Federal law gives each state the right to create one state holiday, and each municipality to create up to four municipal holidays. Some of the more notable ones are:
- January 12: Founding of Belém, City of Belém only.
- January 20: Saint Sebastian (São Sebastião), City of Rio de Janeiro only.
- January 22: Founding of the first city in Brazil, São Vicente. City of São Vicente only.
- January 25: Founding of São Paulo (Aniversário de São Paulo) and São Paulo FC, City of São Paulo only.
- January 26: Founding of Santos (Aniversario de Santos), City of Santos only.

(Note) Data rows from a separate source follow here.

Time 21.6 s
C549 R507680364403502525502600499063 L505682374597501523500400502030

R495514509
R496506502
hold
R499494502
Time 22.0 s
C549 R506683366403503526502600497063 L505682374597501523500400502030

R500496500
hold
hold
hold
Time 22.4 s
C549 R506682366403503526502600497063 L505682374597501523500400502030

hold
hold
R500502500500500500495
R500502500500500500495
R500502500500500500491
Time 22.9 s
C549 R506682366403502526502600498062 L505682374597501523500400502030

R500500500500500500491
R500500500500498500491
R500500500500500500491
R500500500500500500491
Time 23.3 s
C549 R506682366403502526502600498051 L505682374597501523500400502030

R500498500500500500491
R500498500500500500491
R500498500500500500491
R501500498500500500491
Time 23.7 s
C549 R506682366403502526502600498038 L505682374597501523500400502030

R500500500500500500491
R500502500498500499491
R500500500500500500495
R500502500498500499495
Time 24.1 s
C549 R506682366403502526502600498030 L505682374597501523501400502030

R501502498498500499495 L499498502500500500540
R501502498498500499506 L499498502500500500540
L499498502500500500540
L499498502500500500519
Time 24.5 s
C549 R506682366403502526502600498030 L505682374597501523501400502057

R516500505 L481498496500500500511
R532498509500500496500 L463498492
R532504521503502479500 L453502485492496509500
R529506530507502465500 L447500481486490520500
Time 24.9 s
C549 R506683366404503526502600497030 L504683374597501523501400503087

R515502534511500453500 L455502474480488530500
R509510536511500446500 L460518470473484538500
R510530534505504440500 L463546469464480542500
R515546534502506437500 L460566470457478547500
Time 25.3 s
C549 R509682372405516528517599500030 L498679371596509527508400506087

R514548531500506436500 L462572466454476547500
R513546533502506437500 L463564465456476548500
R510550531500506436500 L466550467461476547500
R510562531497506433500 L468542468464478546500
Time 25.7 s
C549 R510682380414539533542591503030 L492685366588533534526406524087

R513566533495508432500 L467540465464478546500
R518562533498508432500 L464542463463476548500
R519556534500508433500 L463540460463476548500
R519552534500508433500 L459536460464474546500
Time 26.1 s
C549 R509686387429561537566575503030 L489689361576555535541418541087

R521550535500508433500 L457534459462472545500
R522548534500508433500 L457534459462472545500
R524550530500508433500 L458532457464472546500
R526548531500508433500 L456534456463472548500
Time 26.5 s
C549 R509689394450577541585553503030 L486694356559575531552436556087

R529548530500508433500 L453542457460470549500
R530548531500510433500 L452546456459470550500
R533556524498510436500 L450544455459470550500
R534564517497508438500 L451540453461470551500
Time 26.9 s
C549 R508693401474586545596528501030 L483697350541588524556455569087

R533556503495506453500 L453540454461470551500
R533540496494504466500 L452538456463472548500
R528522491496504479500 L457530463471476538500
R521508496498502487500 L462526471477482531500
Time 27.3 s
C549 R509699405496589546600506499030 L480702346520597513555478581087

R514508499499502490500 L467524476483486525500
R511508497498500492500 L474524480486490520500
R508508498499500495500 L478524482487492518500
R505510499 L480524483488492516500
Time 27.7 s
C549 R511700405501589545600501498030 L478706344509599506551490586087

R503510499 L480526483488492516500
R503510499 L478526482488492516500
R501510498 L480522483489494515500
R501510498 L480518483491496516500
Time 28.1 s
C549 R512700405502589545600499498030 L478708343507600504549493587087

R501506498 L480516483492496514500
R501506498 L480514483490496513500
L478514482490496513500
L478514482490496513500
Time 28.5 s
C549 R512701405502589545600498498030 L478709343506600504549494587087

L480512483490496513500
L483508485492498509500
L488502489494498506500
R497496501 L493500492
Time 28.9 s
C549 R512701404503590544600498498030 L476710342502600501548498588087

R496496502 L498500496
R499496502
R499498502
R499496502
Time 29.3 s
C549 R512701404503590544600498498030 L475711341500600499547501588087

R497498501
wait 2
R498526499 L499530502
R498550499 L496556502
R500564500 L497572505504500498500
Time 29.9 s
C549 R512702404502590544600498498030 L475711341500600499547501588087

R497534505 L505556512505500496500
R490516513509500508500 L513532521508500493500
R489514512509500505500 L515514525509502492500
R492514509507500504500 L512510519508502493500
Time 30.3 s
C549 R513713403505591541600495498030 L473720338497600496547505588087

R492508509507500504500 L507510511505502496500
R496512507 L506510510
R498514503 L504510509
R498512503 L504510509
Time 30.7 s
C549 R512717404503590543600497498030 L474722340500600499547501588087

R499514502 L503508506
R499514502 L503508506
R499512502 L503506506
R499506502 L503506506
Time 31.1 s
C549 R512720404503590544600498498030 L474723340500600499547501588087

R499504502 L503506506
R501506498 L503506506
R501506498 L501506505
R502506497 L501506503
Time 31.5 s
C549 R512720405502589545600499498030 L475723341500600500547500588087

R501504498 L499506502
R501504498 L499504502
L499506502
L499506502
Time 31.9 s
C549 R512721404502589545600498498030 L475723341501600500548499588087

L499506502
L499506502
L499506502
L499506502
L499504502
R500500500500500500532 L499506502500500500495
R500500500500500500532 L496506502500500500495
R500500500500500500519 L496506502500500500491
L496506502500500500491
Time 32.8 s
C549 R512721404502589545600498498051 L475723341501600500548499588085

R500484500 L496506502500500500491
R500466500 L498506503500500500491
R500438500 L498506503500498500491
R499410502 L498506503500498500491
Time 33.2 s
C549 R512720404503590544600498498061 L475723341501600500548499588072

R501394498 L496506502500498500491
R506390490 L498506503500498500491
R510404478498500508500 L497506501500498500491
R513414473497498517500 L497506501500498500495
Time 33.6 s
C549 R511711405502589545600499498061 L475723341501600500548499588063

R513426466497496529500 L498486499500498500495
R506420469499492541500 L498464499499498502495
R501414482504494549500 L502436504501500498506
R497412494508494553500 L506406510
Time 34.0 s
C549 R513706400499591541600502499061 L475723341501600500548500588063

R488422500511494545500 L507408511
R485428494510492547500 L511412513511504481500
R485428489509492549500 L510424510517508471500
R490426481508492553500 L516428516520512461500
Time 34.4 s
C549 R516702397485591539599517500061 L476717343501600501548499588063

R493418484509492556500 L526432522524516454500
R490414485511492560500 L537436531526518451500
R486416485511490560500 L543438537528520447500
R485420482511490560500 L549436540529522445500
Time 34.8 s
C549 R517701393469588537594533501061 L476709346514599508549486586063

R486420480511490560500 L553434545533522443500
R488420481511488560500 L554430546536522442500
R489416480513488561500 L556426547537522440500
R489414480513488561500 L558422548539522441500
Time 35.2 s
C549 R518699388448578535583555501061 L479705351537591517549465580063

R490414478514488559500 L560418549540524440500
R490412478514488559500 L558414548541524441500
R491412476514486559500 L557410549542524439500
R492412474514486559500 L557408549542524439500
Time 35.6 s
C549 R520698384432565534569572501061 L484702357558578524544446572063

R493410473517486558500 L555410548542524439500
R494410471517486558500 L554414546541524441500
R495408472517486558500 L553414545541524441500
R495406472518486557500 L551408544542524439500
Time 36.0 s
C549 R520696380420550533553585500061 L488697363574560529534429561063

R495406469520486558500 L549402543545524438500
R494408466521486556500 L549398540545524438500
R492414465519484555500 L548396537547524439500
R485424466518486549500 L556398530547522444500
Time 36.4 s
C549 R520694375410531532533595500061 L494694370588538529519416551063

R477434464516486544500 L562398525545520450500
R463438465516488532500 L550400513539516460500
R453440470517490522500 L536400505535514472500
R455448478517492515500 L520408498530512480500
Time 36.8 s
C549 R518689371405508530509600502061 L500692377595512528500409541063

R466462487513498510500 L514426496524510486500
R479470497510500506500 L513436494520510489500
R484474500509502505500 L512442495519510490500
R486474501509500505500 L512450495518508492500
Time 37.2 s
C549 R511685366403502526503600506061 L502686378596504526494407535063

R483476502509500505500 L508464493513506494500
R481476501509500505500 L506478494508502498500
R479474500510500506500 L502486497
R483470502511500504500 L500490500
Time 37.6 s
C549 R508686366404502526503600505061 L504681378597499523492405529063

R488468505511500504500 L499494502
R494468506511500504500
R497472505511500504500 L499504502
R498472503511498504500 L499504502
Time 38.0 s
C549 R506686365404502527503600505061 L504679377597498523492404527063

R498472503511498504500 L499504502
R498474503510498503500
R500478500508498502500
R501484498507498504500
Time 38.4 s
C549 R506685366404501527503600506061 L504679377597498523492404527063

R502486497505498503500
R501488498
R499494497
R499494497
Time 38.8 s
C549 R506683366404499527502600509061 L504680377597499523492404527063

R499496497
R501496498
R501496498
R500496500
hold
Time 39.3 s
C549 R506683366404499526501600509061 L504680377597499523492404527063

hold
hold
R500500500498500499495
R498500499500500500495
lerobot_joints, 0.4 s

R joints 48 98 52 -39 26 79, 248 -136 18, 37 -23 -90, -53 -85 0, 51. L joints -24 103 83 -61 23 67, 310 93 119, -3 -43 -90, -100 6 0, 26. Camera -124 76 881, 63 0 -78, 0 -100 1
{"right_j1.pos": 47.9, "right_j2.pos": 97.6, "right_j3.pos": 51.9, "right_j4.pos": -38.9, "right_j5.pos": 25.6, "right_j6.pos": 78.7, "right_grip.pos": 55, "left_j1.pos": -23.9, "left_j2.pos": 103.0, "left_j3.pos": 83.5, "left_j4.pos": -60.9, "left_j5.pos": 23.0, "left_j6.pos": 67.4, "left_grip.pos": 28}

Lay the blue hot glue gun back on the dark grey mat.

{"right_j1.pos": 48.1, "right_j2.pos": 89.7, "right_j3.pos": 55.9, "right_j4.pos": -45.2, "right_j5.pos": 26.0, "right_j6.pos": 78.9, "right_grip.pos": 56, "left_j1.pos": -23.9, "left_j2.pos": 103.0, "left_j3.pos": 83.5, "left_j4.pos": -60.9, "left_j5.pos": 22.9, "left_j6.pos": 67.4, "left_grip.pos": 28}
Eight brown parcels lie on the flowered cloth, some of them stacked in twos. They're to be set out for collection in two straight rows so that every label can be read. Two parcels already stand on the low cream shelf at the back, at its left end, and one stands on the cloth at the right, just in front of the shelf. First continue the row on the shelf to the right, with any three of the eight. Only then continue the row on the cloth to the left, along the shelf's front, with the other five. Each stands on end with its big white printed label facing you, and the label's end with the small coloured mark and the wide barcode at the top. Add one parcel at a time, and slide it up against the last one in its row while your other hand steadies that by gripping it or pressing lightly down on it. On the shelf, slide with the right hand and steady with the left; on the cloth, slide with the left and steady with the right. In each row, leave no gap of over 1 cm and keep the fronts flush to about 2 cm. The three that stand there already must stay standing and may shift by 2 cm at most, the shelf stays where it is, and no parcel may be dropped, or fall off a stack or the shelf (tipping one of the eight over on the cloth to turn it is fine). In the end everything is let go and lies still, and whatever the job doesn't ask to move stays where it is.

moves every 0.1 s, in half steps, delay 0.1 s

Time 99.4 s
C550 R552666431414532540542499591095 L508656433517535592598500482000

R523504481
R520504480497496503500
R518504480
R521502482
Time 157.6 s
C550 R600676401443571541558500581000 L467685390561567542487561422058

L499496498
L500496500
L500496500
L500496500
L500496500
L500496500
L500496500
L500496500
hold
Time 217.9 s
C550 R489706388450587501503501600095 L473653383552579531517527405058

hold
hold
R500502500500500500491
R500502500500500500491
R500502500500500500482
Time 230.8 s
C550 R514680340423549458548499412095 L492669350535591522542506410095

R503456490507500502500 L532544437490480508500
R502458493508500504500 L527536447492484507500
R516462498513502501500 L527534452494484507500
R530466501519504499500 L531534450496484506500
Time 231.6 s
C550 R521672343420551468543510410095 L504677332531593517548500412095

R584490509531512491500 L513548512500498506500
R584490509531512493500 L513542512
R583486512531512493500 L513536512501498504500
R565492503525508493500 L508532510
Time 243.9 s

- March 6: Pernambucan revolt, State of Pernambuco only.
- March 12: Founding of Recife and Olinda (Aniversário de Recife e Olinda), Cities of Recife and Olinda only.
- April 14: Founding of Santos FC, city of Santos only.
- April 21: Founding of Brasília (Aniversário de Brasília), coinciding with Tiradentes, Federal District only.
- April 23: Saint George (São Jorge), City of Rio de Janeiro only. In 2007, governor Sérgio Cabral Filho expanded this holiday to all the State of Rio de Janeiro.
- May 13: Our Lady of Fátima (Nossa Senhora do Rosário de Fátima) and foundation of Sport Club do Recife (Fundação do Sport Club do Recife), City of Recife only.
- July 2: Bahia Independence Day, State of Bahia only.
- July 8: Sergipe Political Emancipation Day, State of Sergipe only
- July 9: Constitutionalist Revolution (Revolução Constitucionalista), State of São Paulo only.
- August 15: Our Lady of the Good Voyage (Nossa Senhora da Boa Viagem), City of Belo Horizonte only.
- August 26:
  - Emancipation of the city of Campo Grande, City of Campo Grande only.
  - Founding of SE Palmeiras, City of São Paulo only.
- September 1: Founding of Sport Club Corinthians Paulista (Fundação do Sport Club Corinthians Paulista), City of São Paulo only.
- September 8: Our Lady of the Light in the Pine (Nossa Senhora da Luz dos Pinhais), City of Curitiba only.
- September 20: Farroupilha's Revolution (Revolução Farroupilha), State of Rio Grande do Sul only.
- October 11: Creation of the State of Mato Grosso do Sul, separated from Mato Grosso in 1977, State of Mato Grosso do Sul only.
- October 3: Uruaçú and Cunhaú Martyrs Day, State of Rio Grande do Norte only.
- October 24: Founding of Goiânia, City of Goiânia only.
- November 4: Founding of São Carlos, City of São Carlos only.
- November 21: Our Lady of Apresentação (Nossa Senhora da Apresentação) Day, City of Natal only.
- November 30: Evangelical Day (Dia do Evangélico), Federal District only.
- December 8: Our Lady of Conceição (Dia de Nossa Senhora da Conceição), State of Pernambuco, City of Belo Horizonte, City of Dourados, and Cities of Santa Maria and São Leopoldo only.
- December 19: Emancipation of the Province of Paraná, State of Paraná only.